(1) Tomorrow you can see another writing of mine in publish. Like they say, “If you wake up thinking about singing today, it makes you a singer. If you wake up thinking about your writing, then you are a writer, whether you are published or not.”
By that generous definition, I am a writer. I write fictions and non-fictions with the same passion, but funnily, only my non-fictions are published in print. I quite fancy having another piece of my writing published next November, with an insane intention to write a research report on telco engineering with poetic language. A soulful research report maybe with snippets of love songs attached here and there. Yeah right. As if.
(2) I’m recovering, at last, from last week’s violent illness.

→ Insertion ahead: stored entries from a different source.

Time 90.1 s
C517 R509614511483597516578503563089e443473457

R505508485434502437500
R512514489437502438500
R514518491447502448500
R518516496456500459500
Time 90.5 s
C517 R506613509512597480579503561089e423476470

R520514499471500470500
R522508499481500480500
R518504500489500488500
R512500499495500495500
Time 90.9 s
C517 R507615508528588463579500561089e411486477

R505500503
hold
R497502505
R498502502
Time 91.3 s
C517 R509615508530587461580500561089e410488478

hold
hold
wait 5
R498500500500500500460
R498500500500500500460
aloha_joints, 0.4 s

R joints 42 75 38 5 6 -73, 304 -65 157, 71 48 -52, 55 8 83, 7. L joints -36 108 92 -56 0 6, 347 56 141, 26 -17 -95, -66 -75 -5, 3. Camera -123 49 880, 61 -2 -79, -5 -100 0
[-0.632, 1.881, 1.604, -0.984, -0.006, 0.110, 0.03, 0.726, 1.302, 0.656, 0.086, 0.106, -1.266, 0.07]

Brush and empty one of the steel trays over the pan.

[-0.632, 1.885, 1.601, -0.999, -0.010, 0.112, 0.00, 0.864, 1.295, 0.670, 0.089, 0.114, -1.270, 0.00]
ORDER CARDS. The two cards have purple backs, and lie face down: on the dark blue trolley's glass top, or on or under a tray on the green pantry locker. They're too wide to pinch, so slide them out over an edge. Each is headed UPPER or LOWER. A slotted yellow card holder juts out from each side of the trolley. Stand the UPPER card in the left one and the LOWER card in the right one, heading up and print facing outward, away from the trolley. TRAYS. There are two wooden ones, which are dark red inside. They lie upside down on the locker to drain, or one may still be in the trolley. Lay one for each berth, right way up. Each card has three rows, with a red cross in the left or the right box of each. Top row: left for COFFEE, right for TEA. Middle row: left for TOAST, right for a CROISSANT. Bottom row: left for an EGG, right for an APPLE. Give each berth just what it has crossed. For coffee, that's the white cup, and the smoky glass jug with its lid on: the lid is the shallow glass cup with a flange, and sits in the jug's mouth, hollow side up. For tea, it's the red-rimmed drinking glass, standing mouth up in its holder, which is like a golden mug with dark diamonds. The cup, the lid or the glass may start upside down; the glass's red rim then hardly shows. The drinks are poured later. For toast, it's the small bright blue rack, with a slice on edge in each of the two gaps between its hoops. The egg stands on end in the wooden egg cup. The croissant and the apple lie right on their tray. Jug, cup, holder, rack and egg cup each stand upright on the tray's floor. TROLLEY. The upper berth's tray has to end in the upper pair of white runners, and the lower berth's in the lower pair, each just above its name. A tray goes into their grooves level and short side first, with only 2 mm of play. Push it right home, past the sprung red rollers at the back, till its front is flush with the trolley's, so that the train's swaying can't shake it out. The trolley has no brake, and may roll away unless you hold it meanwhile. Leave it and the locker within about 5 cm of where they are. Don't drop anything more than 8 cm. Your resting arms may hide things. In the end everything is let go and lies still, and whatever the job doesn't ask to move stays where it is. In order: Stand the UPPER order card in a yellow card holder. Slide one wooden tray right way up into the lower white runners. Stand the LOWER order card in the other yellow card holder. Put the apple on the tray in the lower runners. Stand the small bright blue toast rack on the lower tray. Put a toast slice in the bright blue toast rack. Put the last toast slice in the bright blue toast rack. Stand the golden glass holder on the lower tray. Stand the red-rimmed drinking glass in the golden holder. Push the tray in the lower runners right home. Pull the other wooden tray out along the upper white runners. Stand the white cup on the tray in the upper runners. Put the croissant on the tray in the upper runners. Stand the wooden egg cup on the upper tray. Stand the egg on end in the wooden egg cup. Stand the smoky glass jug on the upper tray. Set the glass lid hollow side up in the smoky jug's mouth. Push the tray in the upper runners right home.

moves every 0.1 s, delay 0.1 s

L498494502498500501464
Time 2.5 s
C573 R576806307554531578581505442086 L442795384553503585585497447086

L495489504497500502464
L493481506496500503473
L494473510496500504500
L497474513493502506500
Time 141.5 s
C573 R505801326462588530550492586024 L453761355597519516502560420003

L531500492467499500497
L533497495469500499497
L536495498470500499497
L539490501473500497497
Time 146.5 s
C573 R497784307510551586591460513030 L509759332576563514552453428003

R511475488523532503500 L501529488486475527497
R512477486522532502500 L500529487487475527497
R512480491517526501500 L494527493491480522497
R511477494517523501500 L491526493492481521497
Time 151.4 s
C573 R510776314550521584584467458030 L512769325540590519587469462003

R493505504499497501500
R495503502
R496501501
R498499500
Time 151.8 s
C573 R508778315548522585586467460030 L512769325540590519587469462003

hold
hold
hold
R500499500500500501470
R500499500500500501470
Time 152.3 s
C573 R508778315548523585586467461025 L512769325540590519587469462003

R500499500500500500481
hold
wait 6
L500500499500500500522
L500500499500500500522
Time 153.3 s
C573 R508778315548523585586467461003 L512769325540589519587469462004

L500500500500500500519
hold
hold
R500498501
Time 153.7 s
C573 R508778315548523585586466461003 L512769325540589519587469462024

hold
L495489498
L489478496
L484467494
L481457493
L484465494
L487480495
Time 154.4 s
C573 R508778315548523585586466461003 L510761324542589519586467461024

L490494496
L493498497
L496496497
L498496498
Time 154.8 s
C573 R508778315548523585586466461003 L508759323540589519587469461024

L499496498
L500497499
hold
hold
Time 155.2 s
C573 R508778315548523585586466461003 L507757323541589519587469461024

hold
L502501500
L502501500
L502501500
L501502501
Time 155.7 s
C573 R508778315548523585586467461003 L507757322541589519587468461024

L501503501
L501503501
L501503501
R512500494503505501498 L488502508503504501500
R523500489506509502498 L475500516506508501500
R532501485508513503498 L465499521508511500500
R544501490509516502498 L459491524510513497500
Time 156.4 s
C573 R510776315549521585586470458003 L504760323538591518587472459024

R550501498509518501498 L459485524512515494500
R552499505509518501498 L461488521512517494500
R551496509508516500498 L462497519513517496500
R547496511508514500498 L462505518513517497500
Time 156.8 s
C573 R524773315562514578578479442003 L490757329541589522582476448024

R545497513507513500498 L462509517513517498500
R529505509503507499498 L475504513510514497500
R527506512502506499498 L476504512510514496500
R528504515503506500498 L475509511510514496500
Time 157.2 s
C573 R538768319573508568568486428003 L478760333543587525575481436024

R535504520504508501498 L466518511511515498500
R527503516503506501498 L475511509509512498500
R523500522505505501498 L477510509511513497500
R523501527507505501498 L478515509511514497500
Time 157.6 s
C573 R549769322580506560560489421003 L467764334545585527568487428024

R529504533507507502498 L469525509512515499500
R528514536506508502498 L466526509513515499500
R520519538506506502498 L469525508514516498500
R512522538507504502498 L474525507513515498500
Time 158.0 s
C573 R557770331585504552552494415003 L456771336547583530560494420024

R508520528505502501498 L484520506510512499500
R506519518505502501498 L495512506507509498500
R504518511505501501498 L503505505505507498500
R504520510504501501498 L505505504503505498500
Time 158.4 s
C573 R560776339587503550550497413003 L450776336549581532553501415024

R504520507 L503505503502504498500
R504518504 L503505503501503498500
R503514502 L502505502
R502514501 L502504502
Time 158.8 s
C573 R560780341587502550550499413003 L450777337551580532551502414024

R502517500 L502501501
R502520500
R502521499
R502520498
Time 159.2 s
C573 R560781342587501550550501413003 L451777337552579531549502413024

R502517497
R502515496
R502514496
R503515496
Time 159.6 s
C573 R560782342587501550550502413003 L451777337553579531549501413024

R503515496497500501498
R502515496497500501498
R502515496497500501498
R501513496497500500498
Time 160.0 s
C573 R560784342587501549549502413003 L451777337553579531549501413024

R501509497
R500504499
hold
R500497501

Another lesson learnt: I’ll never again abuse myself.
(3) I’d rather lecture on Electromagnetic Theory than have a casual conversation with anyone. Better yet, I’d just write to myself like this. No matter how hard I try to do otherwise, seems like everytime I try to have casual conversation with a person, I end up hurting that person. This only happens with people I care about. Well of course. With people I don’t care about, I won’t spare the time to analyse whether I say something wrong or whether I use rude words. With people I care about, I can cry for hours over a single wrong word I say, over each idea taken wrongly, over each comma, over each full stop. The opposite is also true: your words can only hurt me if you are a person I care about.
(4) Seems like every step and every turn I make, always takes me back to you. Damn I miss you.